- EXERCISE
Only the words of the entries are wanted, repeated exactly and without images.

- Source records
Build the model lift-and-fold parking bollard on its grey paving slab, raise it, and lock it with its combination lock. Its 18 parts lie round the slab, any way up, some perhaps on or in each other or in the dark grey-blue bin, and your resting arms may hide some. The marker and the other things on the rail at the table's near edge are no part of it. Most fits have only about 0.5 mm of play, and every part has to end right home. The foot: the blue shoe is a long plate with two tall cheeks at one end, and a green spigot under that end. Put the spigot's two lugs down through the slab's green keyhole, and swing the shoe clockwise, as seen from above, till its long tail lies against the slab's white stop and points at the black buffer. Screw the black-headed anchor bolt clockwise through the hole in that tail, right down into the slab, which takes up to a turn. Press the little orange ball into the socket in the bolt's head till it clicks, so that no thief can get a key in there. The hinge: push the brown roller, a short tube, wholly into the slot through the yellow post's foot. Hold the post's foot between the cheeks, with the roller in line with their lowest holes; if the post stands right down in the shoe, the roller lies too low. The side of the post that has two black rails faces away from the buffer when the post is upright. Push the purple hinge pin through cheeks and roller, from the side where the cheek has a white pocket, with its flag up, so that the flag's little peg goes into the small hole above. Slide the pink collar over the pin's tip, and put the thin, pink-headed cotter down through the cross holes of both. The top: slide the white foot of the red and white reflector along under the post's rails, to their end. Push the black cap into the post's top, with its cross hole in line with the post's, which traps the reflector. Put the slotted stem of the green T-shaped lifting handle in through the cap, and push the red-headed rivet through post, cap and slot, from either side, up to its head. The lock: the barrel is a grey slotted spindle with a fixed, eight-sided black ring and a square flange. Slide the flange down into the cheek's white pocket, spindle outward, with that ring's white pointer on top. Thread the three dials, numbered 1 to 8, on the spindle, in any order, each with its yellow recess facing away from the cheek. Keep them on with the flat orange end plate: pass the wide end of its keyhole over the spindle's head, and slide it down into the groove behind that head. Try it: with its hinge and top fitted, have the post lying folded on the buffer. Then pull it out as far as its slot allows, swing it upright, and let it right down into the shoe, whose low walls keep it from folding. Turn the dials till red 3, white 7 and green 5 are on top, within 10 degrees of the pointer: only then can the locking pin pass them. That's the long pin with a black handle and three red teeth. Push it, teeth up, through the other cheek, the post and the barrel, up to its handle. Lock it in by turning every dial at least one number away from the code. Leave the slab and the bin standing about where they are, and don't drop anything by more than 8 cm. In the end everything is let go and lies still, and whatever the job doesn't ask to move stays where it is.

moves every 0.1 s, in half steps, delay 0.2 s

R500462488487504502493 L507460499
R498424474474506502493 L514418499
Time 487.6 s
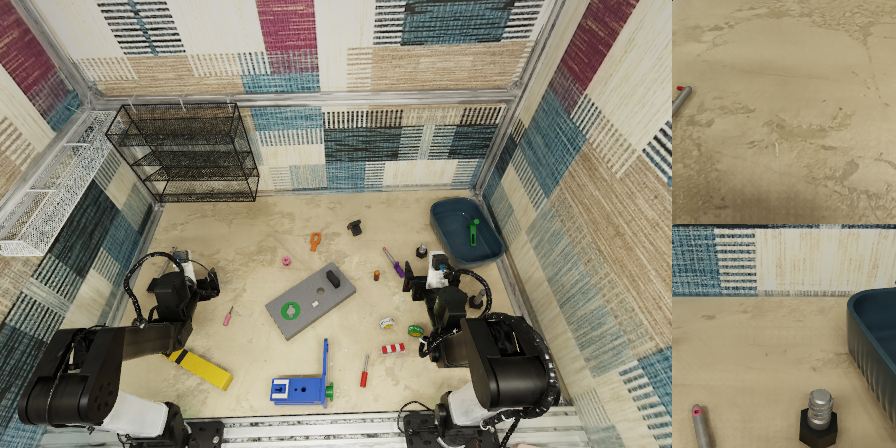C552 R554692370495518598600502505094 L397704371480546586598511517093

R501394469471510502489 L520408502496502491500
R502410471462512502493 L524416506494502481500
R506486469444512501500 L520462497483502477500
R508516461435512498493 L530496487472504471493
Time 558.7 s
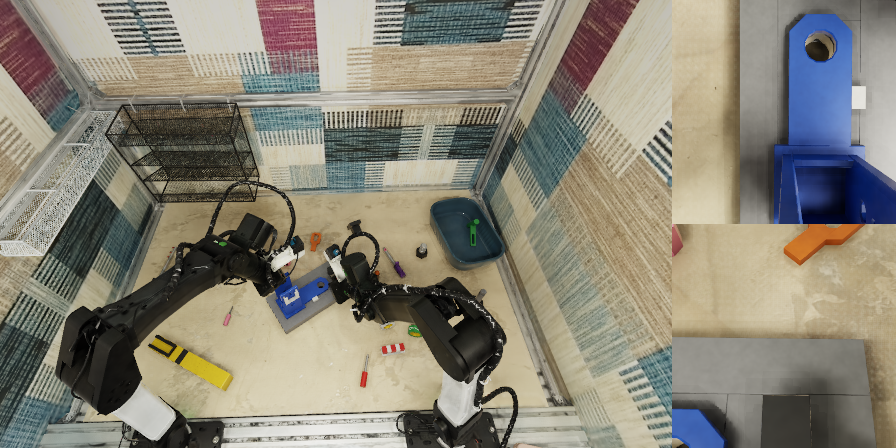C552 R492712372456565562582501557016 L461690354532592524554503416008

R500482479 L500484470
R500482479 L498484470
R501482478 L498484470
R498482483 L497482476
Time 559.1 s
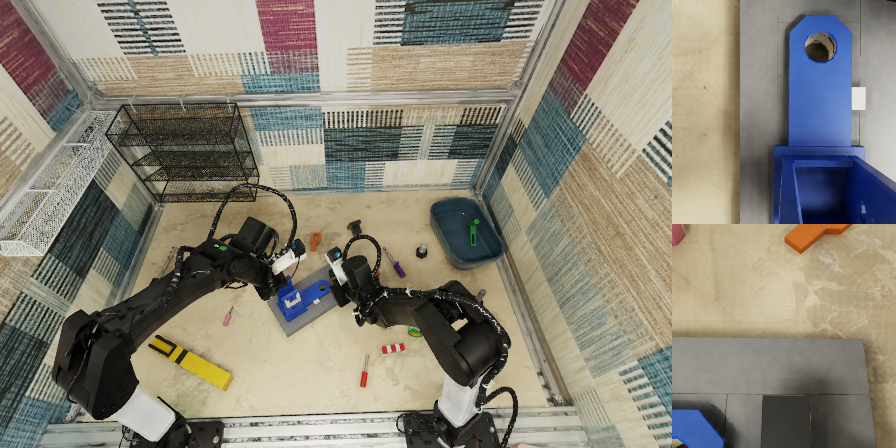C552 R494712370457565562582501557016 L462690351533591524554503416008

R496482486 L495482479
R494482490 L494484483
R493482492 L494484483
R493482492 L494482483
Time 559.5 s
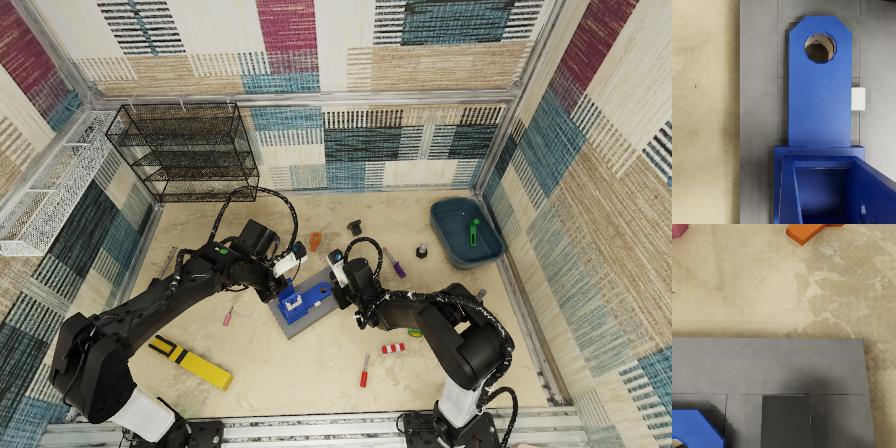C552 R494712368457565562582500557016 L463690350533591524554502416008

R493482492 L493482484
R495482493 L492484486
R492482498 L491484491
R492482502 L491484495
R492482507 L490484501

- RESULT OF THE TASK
Build the model lift-and-fold parking bollard on its grey paving slab, raise it, and lock it with its combination lock. Its 18 parts lie round the slab, any way up, some perhaps on or in each other or in the dark grey-blue bin, and your resting arms may hide some. The marker and the other things on the rail at the table's near edge are no part of it. Most fits have only about 0.5 mm of play, and every part has to end right home. The foot: the blue shoe is a long plate with two tall cheeks at one end, and a green spigot under that end. Put the spigot's two lugs down through the slab's green keyhole, and swing the shoe clockwise, as seen from above, till its long tail lies against the slab's white stop and points at the black buffer. Screw the black-headed anchor bolt clockwise through the hole in that tail, right down into the slab, which takes up to a turn. Press the little orange ball into the socket in the bolt's head till it clicks, so that no thief can get a key in there. The hinge: push the brown roller, a short tube, wholly into the slot through the yellow post's foot. Hold the post's foot between the cheeks, with the roller in line with their lowest holes; if the post stands right down in the shoe, the roller lies too low. The side of the post that has two black rails faces away from the buffer when the post is upright. Push the purple hinge pin through cheeks and roller, from the side where the cheek has a white pocket, with its flag up, so that the flag's little peg goes into the small hole above. Slide the pink collar over the pin's tip, and put the thin, pink-headed cotter down through the cross holes of both. The top: slide the white foot of the red and white reflector along under the post's rails, to their end. Push the black cap into the post's top, with its cross hole in line with the post's, which traps the reflector. Put the slotted stem of the green T-shaped lifting handle in through the cap, and push the red-headed rivet through post, cap and slot, from either side, up to its head. The lock: the barrel is a grey slotted spindle with a fixed, eight-sided black ring and a square flange. Slide the flange down into the cheek's white pocket, spindle outward, with that ring's white pointer on top. Thread the three dials, numbered 1 to 8, on the spindle, in any order, each with its yellow recess facing away from the cheek. Keep them on with the flat orange end plate: pass the wide end of its keyhole over the spindle's head, and slide it down into the groove behind that head. Try it: with its hinge and top fitted, have the post lying folded on the buffer. Then pull it out as far as its slot allows, swing it upright, and let it right down into the shoe, whose low walls keep it from folding. Turn the dials till red 3, white 7 and green 5 are on top, within 10 degrees of the pointer: only then can the locking pin pass them. That's the long pin with a black handle and three red teeth. Push it, teeth up, through the other cheek, the post and the barrel, up to its handle. Lock it in by turning every dial at least one number away from the code. Leave the slab and the bin standing about where they are, and don't drop anything by more than 8 cm. In the end everything is let go and lies still, and whatever the job doesn't ask to move stays where it is.

moves every 0.1 s, in half steps, delay 0.2 s

R500462488487504502493 L507460499
R498424474474506502493 L514418499
Time 487.6 s
C552 R554692370495518598600502505094 L397704371480546586598511517093

R501394469471510502489 L520408502496502491500
R502410471462512502493 L524416506494502481500
R506486469444512501500 L520462497483502477500
R508516461435512498493 L530496487472504471493
Time 558.7 s
C552 R492712372456565562582501557016 L461690354532592524554503416008

R500482479 L500484470
R500482479 L498484470
R501482478 L498484470
R498482483 L497482476
Time 559.1 s
C552 R494712370457565562582501557016 L462690351533591524554503416008

R496482486 L495482479
R494482490 L494484483
R493482492 L494484483
R493482492 L494482483
Time 559.5 s
C552 R494712368457565562582500557016 L463690350533591524554502416008

R493482492 L493482484
R495482493 L492484486
R492482498 L491484491
R492482502 L491484495
R492482507 L490484501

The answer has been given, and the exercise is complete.